Trinity Mode for Larger Scales
Note: A full breakout of the underlying components are documented here in the SDD. For the purposes of this discussion, we focus on the key and driving components relevant for increasing the scale of total distributed workers.
Basic Deployment between Mozart resource manager and Verdi compute nodes
A basic deployment of HySDS has the Mozart resource manager component handling the full load of the distributed Verdi compute nodes. Figure 1 shows this baseline deployment mode where if we have n workers, then Mozart has to support 3n persistent connections. Each compute node makes 3 connections back to the resource manager:
(redis) job status events - Verdi emits job state changes back to mozart
(rabbitmq) job descriptors - Verdi gets the next job popped off the queue
(rabbitmq) control messages - Verdi gets a control command such as revoke a running job.

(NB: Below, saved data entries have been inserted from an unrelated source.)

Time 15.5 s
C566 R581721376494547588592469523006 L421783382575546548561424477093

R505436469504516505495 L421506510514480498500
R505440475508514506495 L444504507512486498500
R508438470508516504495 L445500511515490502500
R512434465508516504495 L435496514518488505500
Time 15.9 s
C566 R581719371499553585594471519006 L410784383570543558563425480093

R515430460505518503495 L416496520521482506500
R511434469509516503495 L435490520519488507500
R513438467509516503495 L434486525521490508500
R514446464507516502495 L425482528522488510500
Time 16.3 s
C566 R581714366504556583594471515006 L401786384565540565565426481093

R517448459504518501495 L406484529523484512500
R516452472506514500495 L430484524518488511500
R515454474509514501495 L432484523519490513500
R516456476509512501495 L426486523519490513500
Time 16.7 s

At the end of each job, if datasets are created to be ingested back into GRQ datasets catalog, then at the end of each job, there are periodic calls to submit percolator jobs to evaluate if there are any production rules that acts on that dataset type just ingested.

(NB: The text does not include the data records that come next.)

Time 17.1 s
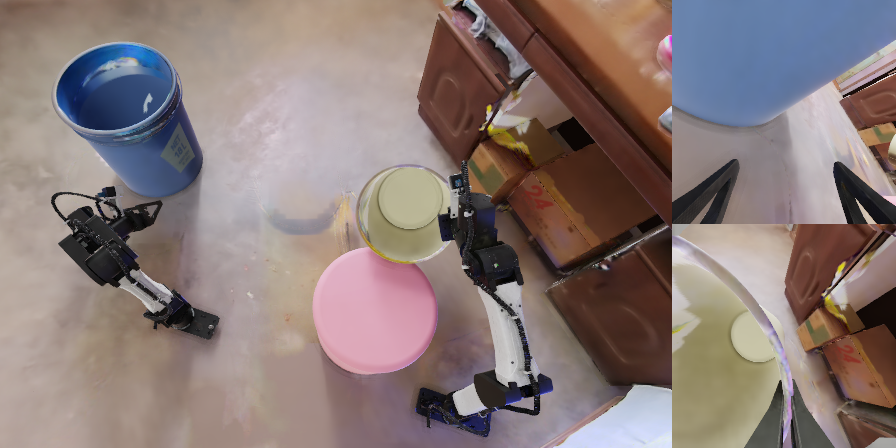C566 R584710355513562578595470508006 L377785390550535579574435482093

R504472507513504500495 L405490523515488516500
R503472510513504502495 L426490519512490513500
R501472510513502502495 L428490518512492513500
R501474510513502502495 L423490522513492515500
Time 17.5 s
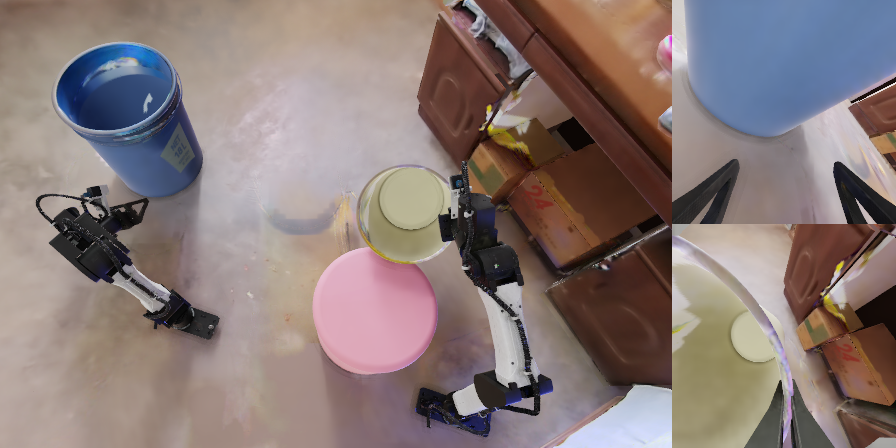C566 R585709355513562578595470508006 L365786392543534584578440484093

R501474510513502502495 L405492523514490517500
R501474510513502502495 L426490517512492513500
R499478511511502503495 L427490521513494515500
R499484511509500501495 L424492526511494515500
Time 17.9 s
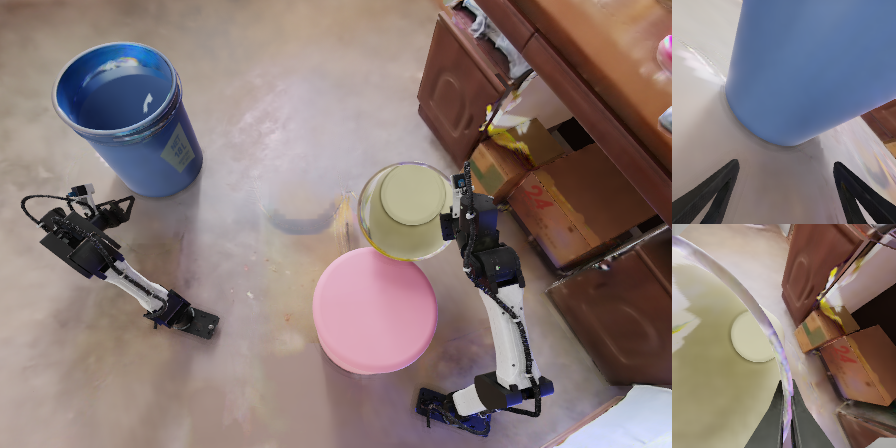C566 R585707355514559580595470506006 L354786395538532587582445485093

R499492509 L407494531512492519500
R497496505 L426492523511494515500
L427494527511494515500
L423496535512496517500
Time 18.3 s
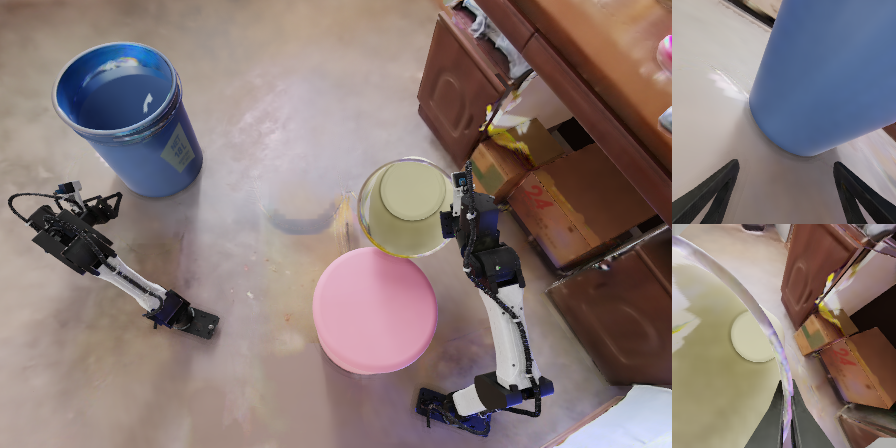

Trinity Mode Deployment: move RabbitMQ and ElasticSearch out of original Mozart
The next iteration is to break apart Mozart to enable more scaling. By moving RabbitMQ and ElasticSearch out to their own standalone services, the distribution of worker connections are spread across more services. Figure 2 shows the rearrangement of network topology in this mode where for n workers will make 2n persistent connections to only the RabbitMQ service. The main Mozart component now needs 1n connections for n workers.
In this approach, the ElasticSearch component can be more easily replaced with other managed services such as AWS OpenSearch. This is what the SWOT SDS PCM is using. Similarly, the RabbitMQ component can be updated to high availability (HA) mode as well. Or alternatively replaced with AWS MQ.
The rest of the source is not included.